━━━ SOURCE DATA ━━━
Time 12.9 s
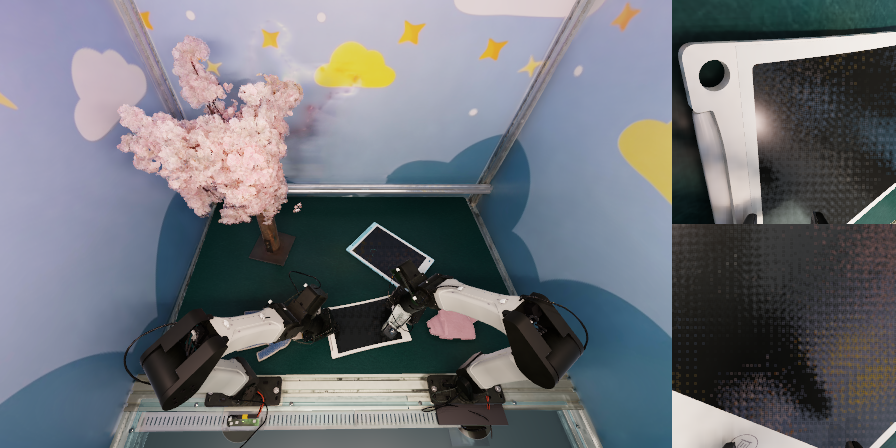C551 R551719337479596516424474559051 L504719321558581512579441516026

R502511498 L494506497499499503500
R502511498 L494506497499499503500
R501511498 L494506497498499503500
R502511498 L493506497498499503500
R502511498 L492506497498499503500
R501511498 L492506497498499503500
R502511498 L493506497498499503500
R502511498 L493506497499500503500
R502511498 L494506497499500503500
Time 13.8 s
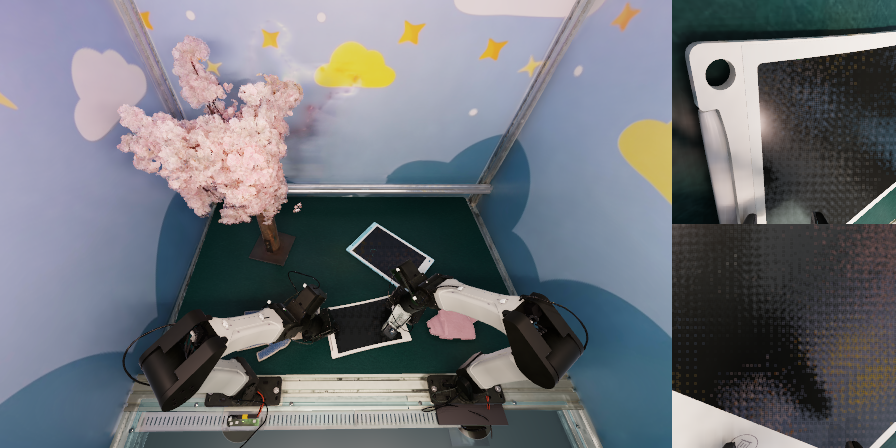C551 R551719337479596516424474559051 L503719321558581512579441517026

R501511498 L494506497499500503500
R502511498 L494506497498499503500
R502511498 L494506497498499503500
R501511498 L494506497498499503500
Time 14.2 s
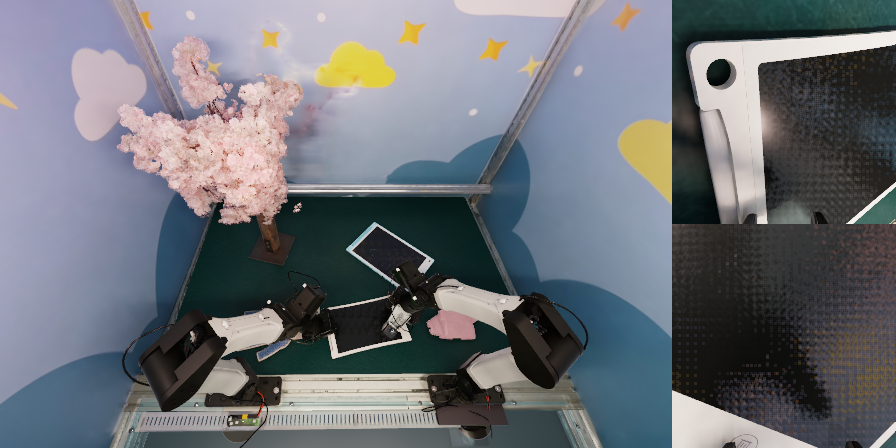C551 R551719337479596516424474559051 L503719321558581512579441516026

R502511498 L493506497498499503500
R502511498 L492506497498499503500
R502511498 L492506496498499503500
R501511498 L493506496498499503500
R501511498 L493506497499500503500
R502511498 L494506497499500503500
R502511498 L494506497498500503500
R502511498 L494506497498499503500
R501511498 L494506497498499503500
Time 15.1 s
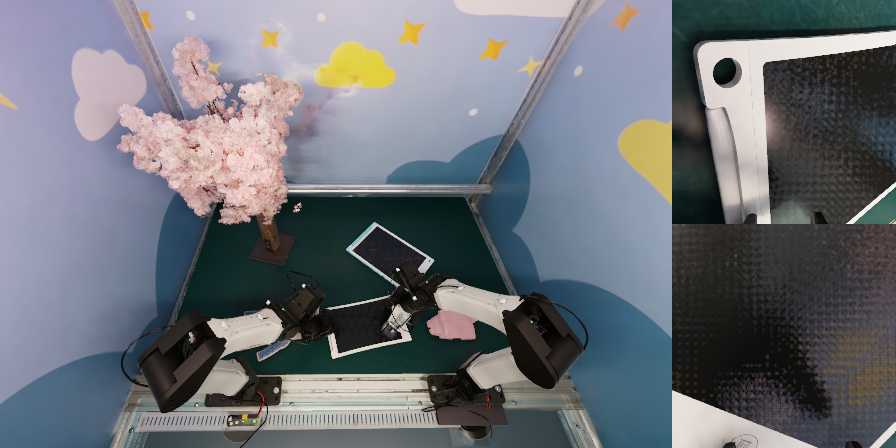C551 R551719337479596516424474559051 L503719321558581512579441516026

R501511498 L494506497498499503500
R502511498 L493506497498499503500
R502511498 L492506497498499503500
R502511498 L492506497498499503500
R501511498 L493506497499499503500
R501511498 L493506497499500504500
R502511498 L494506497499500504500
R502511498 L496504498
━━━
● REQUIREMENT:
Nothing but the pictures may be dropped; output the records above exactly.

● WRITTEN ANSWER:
Time 12.9 s
C551 R551719337479596516424474559051 L504719321558581512579441516026

R502511498 L494506497499499503500
R502511498 L494506497499499503500
R501511498 L494506497498499503500
R502511498 L493506497498499503500
R502511498 L492506497498499503500
R501511498 L492506497498499503500
R502511498 L493506497498499503500
R502511498 L493506497499500503500
R502511498 L494506497499500503500
Time 13.8 s
C551 R551719337479596516424474559051 L503719321558581512579441517026

R501511498 L494506497499500503500
R502511498 L494506497498499503500
R502511498 L494506497498499503500
R501511498 L494506497498499503500
Time 14.2 s
C551 R551719337479596516424474559051 L503719321558581512579441516026

R502511498 L493506497498499503500
R502511498 L492506497498499503500
R502511498 L492506496498499503500
R501511498 L493506496498499503500
R501511498 L493506497499500503500
R502511498 L494506497499500503500
R502511498 L494506497498500503500
R502511498 L494506497498499503500
R501511498 L494506497498499503500
Time 15.1 s
C551 R551719337479596516424474559051 L503719321558581512579441516026

R501511498 L494506497498499503500
R502511498 L493506497498499503500
R502511498 L492506497498499503500
R502511498 L492506497498499503500
R501511498 L493506497499499503500
R501511498 L493506497499500504500
R502511498 L494506497499500504500
R502511498 L496504498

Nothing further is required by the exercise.